Prince Andrew warned speaking to FBI about Epstein links would only dig him deeper into paedo scandal

PRINCE Andrew has been warned speaking to the FBI about his links to shamed paedophile Jeffrey Epstein could prove risky.

A leading lawyer says the under-fire royal should "plead the fifth" unless promised immunity from prosecution in the US.

Former prosecutor Julie Rendelman said she would advise clients to be wary if subpoenaed by a grand jury if there is any possibility they are the subject of an investigation.

“Unless they’re being given immunity, then as an attorney who believes that a client potentially has risk of criminality or criminal liability, I would tell them to plead the fifth,” Rendelman told the Guardian, referring to the right against self-incrimination.

“There’s nothing to be gained by talking to a grand jury without immunity in those circumstances.”

Any decision to even meet with the US authorities would depend on whether or not a client has a “serious risk of facing imminent criminal charges," she added.

If Andrew were successfully served with a subpoena to appear in court he would in theory have to comply.

However, it is far more difficult to physically serve him outside the US – particularly as he is always surrounded by security officers.

In his statement announcing his departure from public duties, the Duke of York said: “Of course, I am willing to help any appropriate law enforcement agency with their investigations, if required.”

However, other legal experts have also voiced similar views about the prospect him voluntarily meeting with federal investigators.

“I see the downside to be larger than the upside for him,” said David Weinstein, a former federal prosecutor who now practices white-collar criminal defence at Hinshaw & Culbertson.

“It’s the way the questions are asked, the way he answers the questions.”

Last month we reported on claims the Prince could be forced to given evidence over his shocking relationship with Epstein.

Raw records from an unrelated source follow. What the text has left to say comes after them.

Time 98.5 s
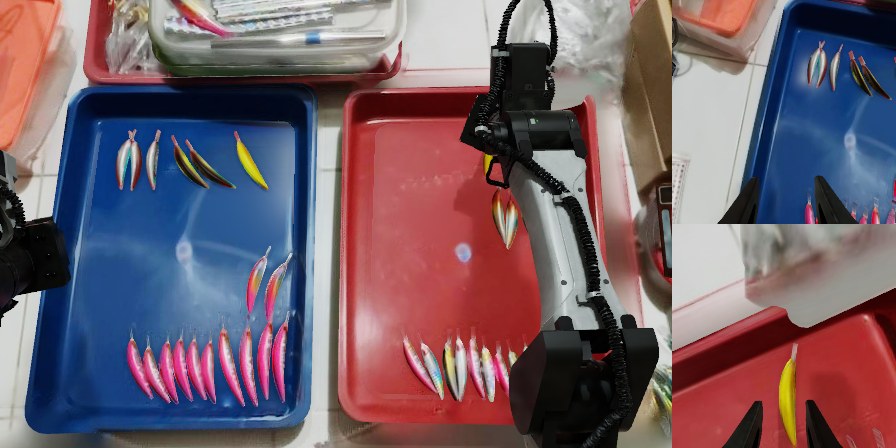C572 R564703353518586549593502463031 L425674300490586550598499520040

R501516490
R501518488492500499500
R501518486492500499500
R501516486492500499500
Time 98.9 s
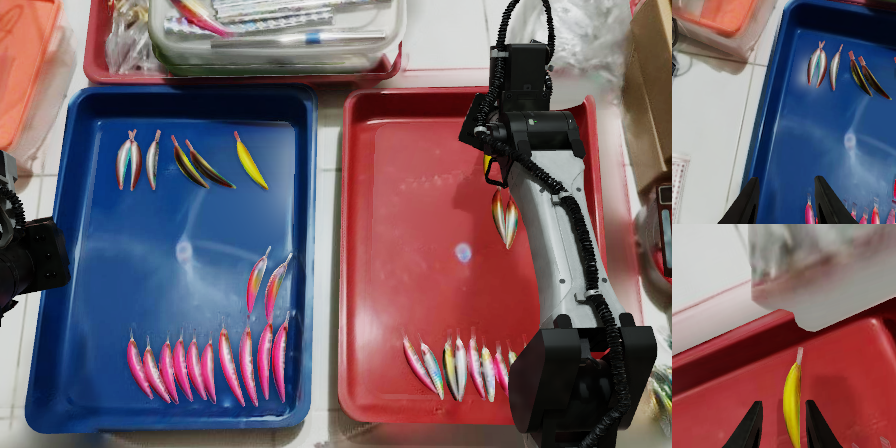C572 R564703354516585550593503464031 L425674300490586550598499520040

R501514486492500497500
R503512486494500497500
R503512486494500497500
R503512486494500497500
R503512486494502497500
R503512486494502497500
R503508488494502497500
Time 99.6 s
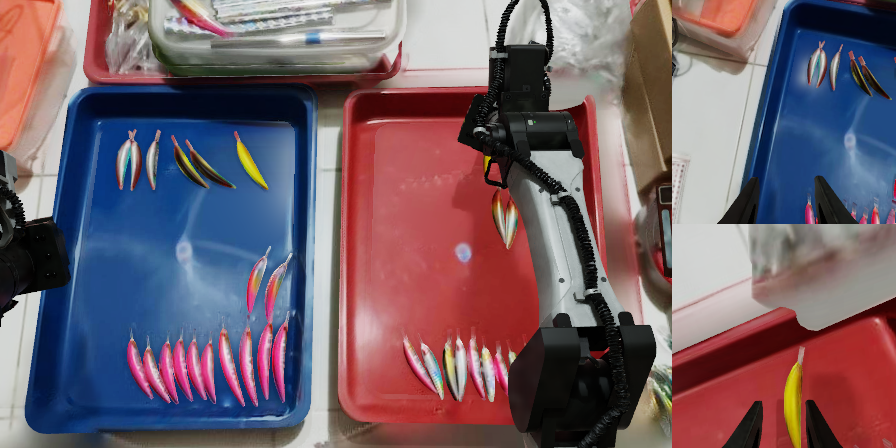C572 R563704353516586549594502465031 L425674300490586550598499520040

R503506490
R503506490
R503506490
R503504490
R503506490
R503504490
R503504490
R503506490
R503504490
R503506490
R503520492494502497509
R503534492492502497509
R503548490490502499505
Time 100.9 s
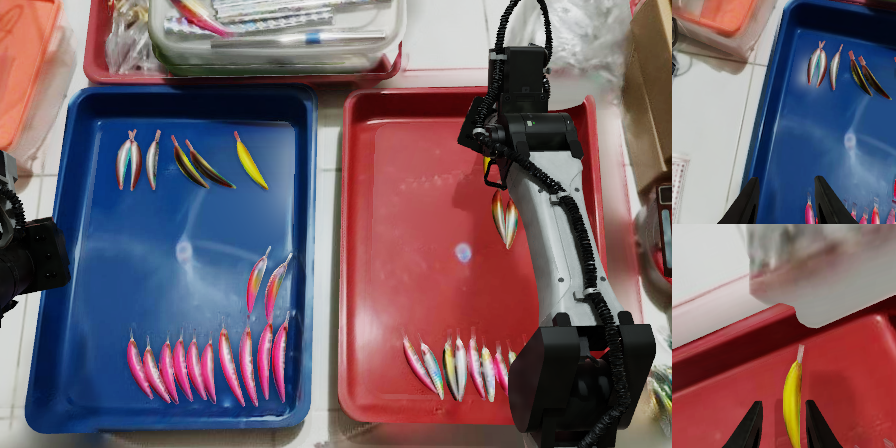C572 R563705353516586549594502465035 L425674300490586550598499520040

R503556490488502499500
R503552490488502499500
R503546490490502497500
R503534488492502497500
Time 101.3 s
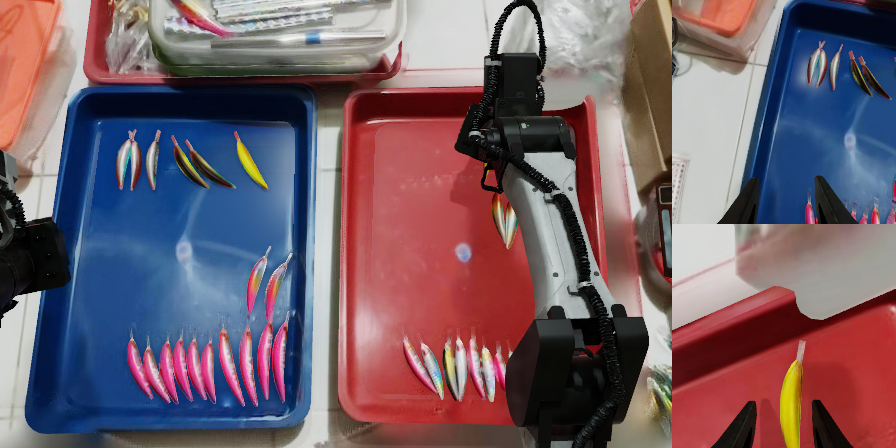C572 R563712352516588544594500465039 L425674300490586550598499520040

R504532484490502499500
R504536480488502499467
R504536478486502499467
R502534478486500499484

A US lawyer for five of the shamed tycoon's victims is preparing evidence for a legal move which would require he appears in a British court to tell what he knows.

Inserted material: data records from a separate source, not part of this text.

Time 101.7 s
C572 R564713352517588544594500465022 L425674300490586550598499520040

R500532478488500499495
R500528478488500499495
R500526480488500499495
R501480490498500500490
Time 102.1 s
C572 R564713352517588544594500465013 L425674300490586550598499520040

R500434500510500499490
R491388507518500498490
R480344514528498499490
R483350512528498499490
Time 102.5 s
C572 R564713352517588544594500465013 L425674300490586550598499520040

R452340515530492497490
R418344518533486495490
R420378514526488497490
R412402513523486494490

Lisa Bloom said the Prince had been an “enabler”of Epstein’s crimes and should now co-operate in full with the authorities.

And she told the Sunday Times if he won’t testify voluntarily, she is ready to get a court order requiring him to give evidence.

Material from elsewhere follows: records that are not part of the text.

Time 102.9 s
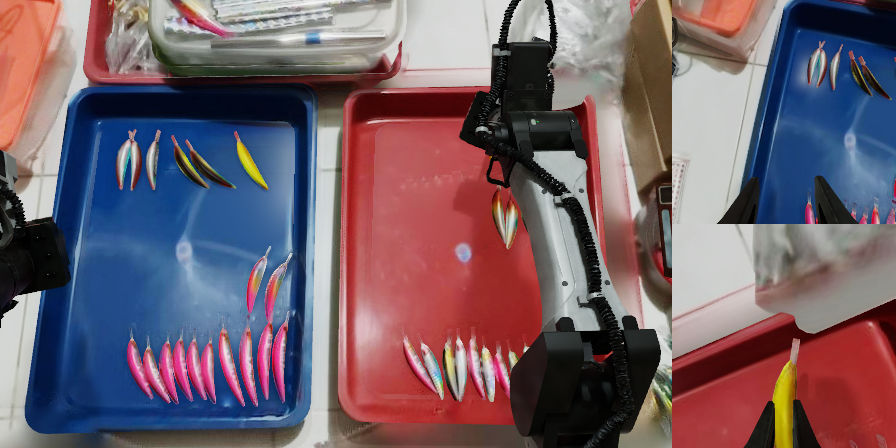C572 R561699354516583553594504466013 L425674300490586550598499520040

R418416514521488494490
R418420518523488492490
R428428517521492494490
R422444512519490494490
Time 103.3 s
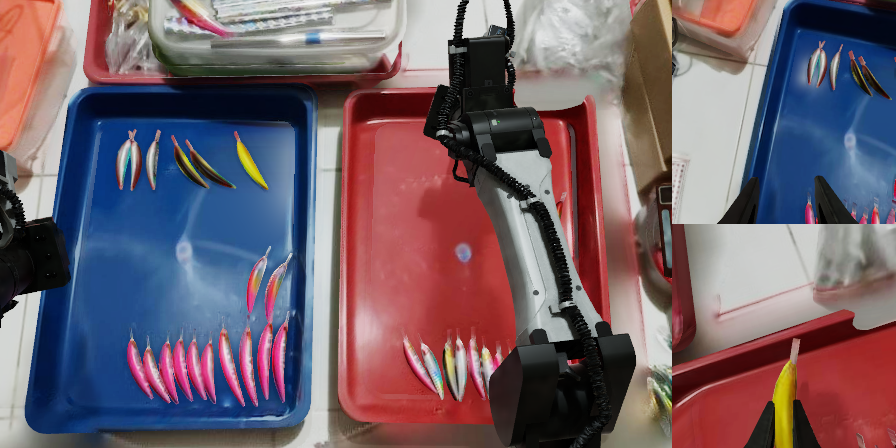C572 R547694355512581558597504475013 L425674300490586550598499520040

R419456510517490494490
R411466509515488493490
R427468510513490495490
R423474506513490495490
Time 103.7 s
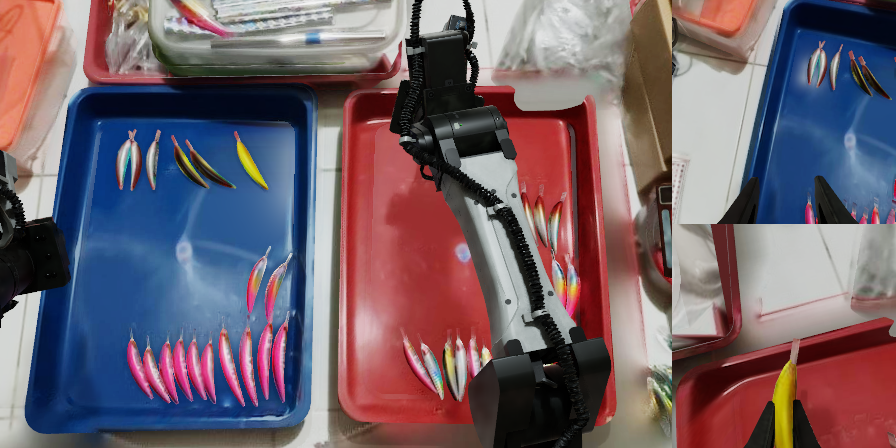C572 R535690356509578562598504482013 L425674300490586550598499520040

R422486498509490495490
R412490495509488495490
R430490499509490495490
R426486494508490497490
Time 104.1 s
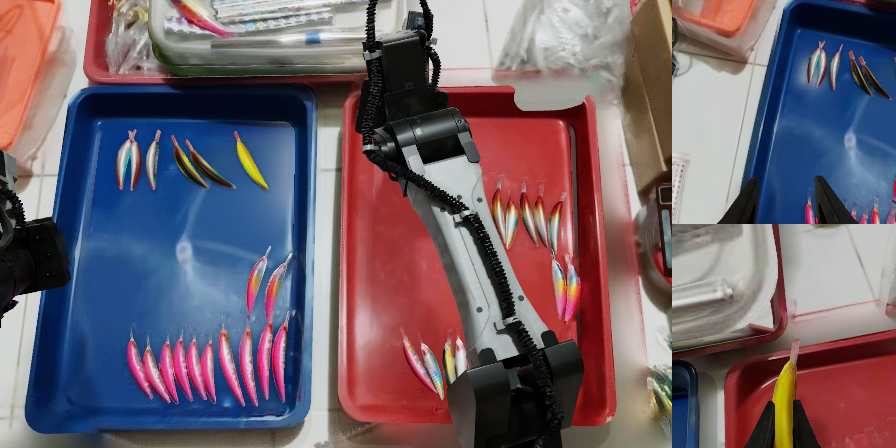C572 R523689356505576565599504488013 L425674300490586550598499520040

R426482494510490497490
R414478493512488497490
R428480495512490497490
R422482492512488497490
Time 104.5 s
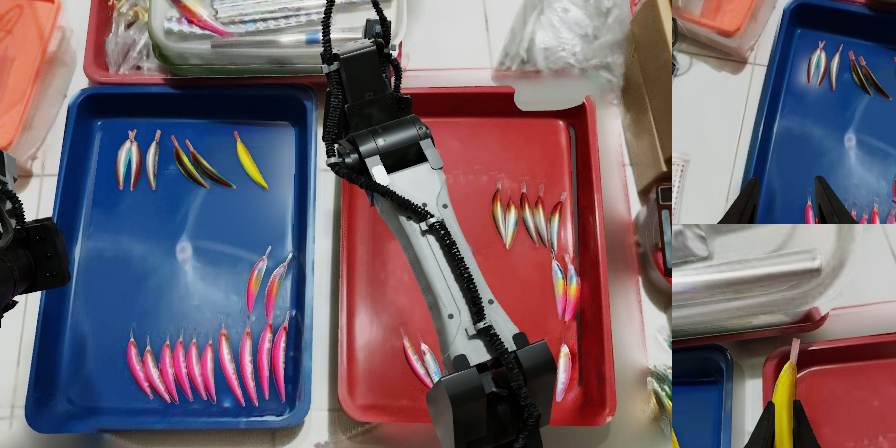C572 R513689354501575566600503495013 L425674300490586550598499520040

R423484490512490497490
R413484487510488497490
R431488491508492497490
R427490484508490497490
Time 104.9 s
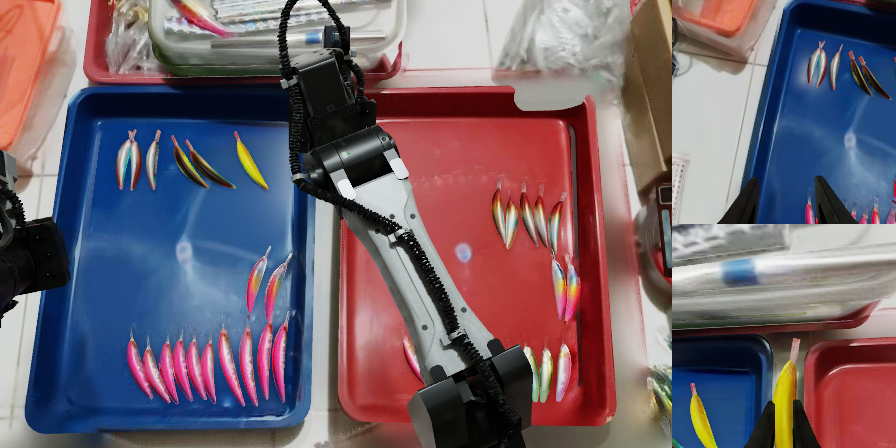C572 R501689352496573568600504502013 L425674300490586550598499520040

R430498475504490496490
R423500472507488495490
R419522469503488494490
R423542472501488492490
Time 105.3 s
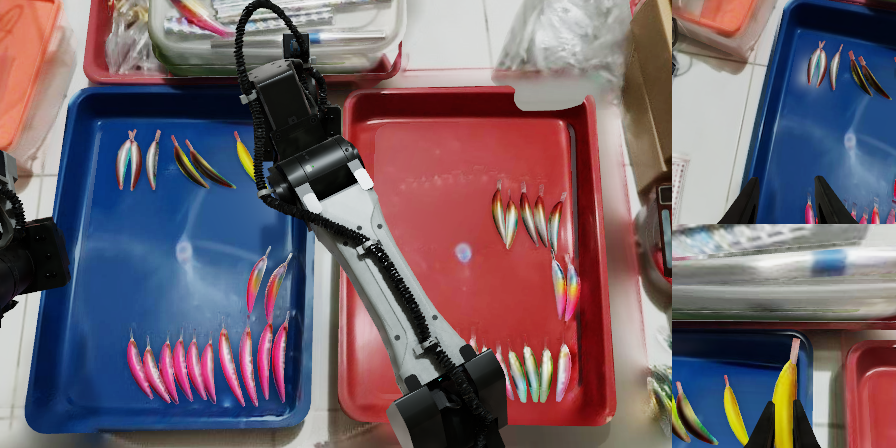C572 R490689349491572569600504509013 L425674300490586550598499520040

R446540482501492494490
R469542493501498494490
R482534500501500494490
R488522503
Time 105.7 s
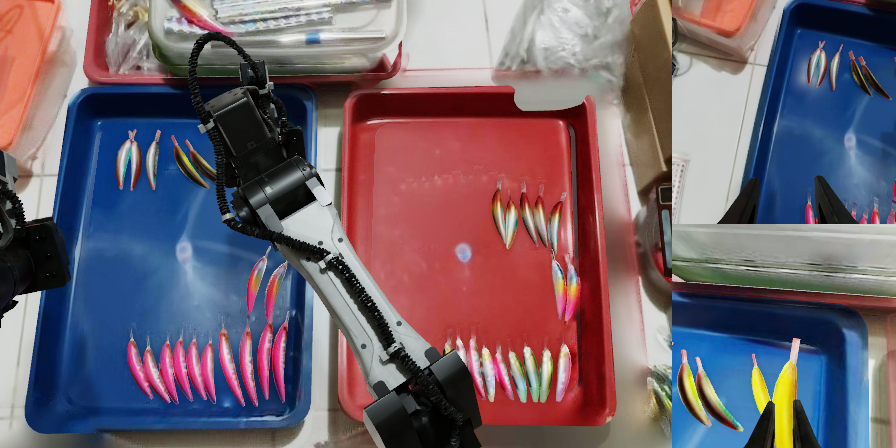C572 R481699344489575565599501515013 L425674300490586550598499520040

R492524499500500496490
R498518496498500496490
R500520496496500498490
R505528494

“I hope we don’t have to subpoena him. We certainly could . . . if we determine that he has relevant information to our cases," she said.


"I would fly to the UK and take his deposition. This happens all the time . . . it’s only unusual because it’s Prince Andrew.”

It has already been reported the Prince is preparing to talk to the FBI about Epstein as the palace fears a US court summons is ‘imminent’.

The Duke of York made the unprecedented move of stepping back from public life after a BBC interview about his relationship with the disgraced US financier spectacularly backfired.

Andrew was also hoping to draw a line under allegations made by Virginia Roberts, one of Epstein's "sex slaves" who claimed she had sex with Andrew three times.

She is expected to make new claims abount the royal in an hour-long BBC Panorama special to be screened tonight.

A TV source said: “If people thought Newsnight was a disaster for the duke this is really going to put the cat amongst the pigeons. It is a fantastic programme and will cause ramifications.’’

Andrew has categorically denied allegations he had sex with Virgina when she was 17, and claimed during the interview he was in Pizza Express in Woking during one of the alleged encounters.

But just four days after the "car crash" interview, the Queen summoned her favourite son to Buckingham Palace to strip him of all royal duties.